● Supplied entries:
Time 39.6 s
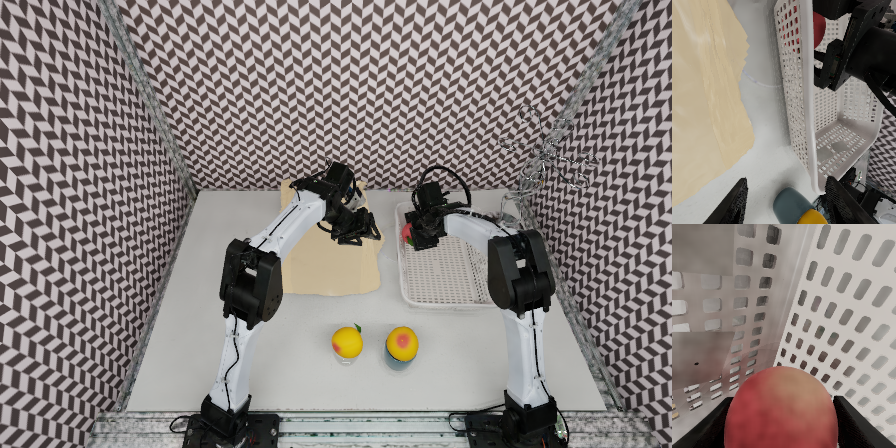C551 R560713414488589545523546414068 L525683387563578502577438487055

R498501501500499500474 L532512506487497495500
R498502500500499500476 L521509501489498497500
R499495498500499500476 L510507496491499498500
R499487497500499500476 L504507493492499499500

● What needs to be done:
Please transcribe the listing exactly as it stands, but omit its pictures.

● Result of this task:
Time 39.6 s
C551 R560713414488589545523546414068 L525683387563578502577438487055

R498501501500499500474 L532512506487497495500
R498502500500499500476 L521509501489498497500
R499495498500499500476 L510507496491499498500
R499487497500499500476 L504507493492499499500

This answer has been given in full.